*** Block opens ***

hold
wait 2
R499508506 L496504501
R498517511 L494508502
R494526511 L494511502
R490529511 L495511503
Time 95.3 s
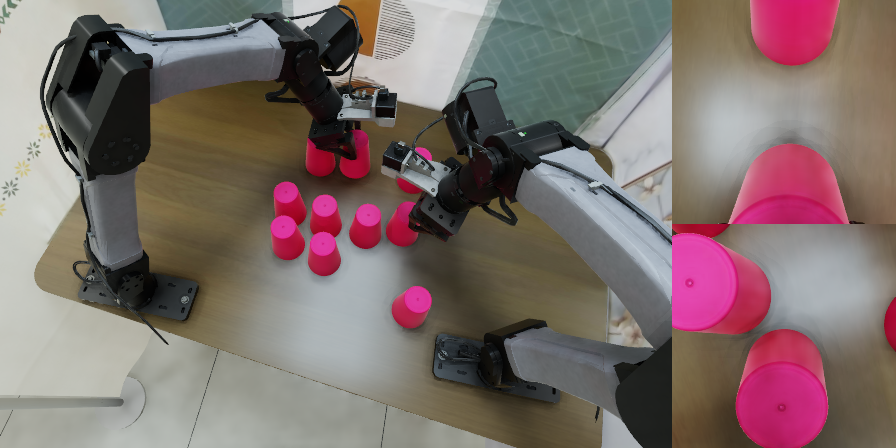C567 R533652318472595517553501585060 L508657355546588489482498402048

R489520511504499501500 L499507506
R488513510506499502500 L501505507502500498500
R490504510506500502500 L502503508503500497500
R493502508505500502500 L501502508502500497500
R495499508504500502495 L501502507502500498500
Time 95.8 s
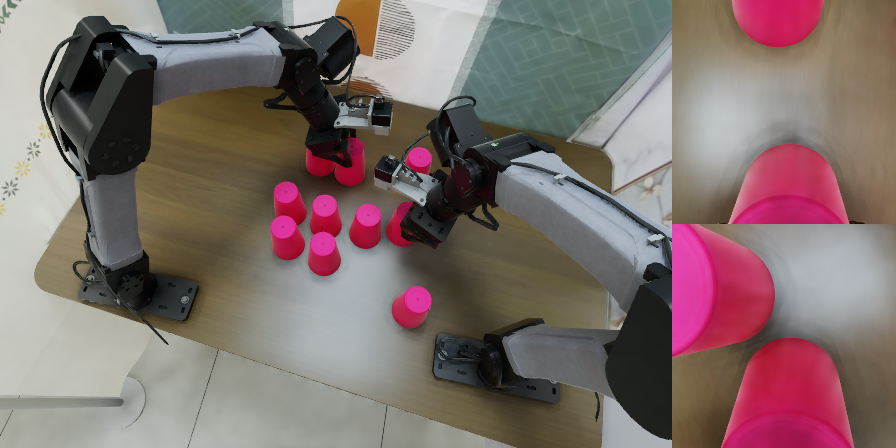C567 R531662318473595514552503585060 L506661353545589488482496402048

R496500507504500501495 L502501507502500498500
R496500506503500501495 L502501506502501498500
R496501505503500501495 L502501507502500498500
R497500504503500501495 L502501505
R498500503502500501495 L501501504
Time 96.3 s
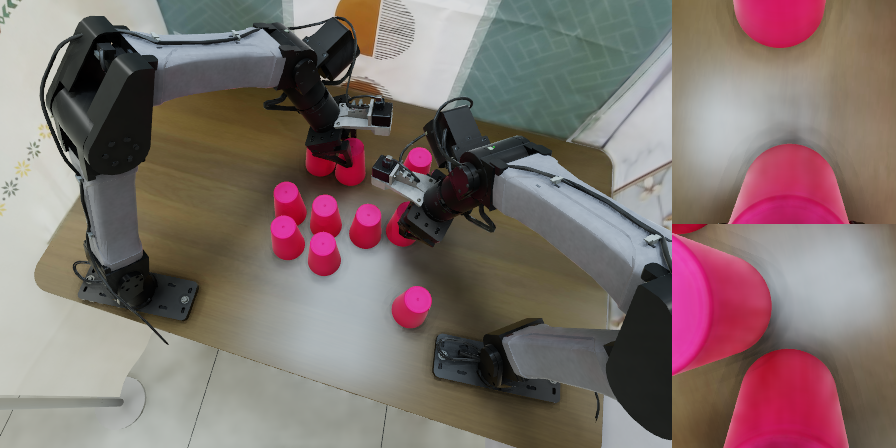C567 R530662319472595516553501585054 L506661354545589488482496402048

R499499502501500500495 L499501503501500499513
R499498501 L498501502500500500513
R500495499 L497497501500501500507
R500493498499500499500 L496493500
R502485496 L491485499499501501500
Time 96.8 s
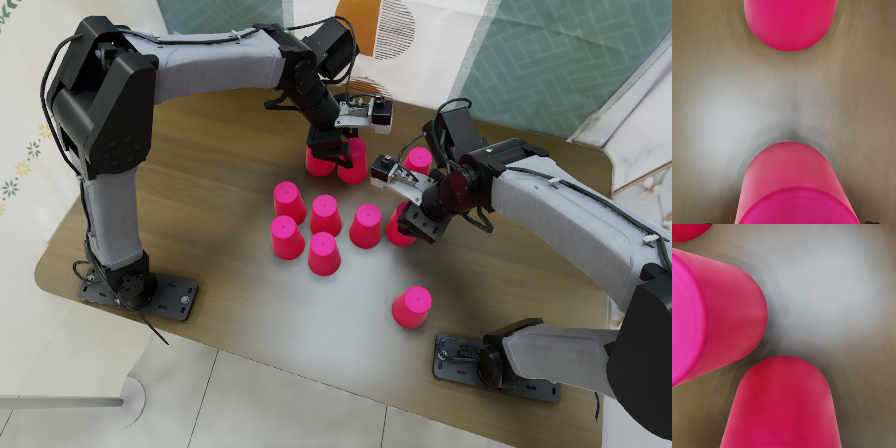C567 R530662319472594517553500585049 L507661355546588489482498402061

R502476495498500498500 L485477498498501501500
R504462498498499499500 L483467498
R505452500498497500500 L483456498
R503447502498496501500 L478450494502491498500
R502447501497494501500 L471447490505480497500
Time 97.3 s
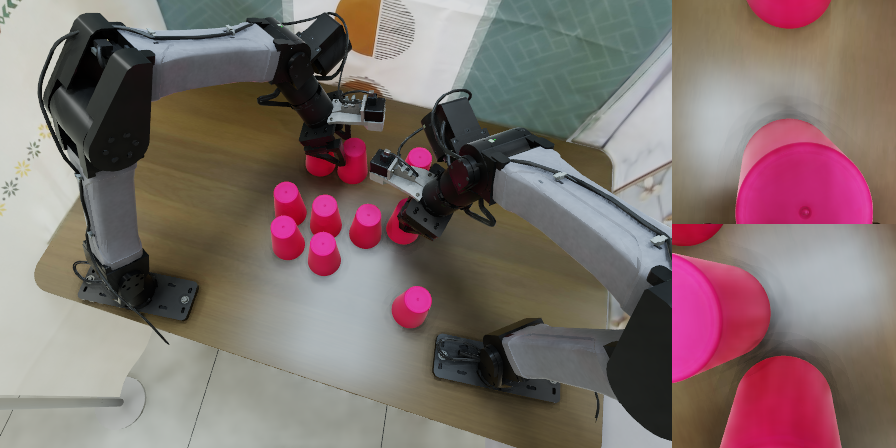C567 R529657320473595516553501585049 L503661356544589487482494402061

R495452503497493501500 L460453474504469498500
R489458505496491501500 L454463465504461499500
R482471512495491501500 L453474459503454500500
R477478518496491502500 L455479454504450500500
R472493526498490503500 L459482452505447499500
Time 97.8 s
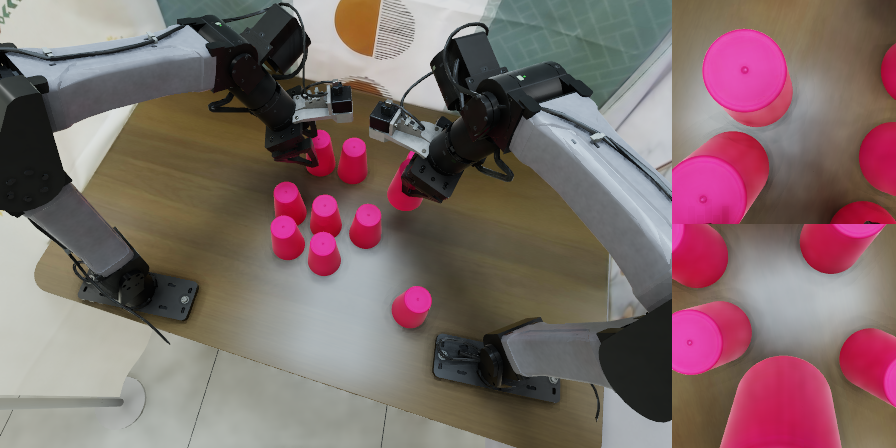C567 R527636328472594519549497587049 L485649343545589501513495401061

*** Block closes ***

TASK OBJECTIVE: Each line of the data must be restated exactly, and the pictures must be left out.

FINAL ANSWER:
hold
wait 2
R499508506 L496504501
R498517511 L494508502
R494526511 L494511502
R490529511 L495511503
Time 95.3 s
C567 R533652318472595517553501585060 L508657355546588489482498402048

R489520511504499501500 L499507506
R488513510506499502500 L501505507502500498500
R490504510506500502500 L502503508503500497500
R493502508505500502500 L501502508502500497500
R495499508504500502495 L501502507502500498500
Time 95.8 s
C567 R531662318473595514552503585060 L506661353545589488482496402048

R496500507504500501495 L502501507502500498500
R496500506503500501495 L502501506502501498500
R496501505503500501495 L502501507502500498500
R497500504503500501495 L502501505
R498500503502500501495 L501501504
Time 96.3 s
C567 R530662319472595516553501585054 L506661354545589488482496402048

R499499502501500500495 L499501503501500499513
R499498501 L498501502500500500513
R500495499 L497497501500501500507
R500493498499500499500 L496493500
R502485496 L491485499499501501500
Time 96.8 s
C567 R530662319472594517553500585049 L507661355546588489482498402061

R502476495498500498500 L485477498498501501500
R504462498498499499500 L483467498
R505452500498497500500 L483456498
R503447502498496501500 L478450494502491498500
R502447501497494501500 L471447490505480497500
Time 97.3 s
C567 R529657320473595516553501585049 L503661356544589487482494402061

R495452503497493501500 L460453474504469498500
R489458505496491501500 L454463465504461499500
R482471512495491501500 L453474459503454500500
R477478518496491502500 L455479454504450500500
R472493526498490503500 L459482452505447499500
Time 97.8 s
C567 R527636328472594519549497587049 L485649343545589501513495401061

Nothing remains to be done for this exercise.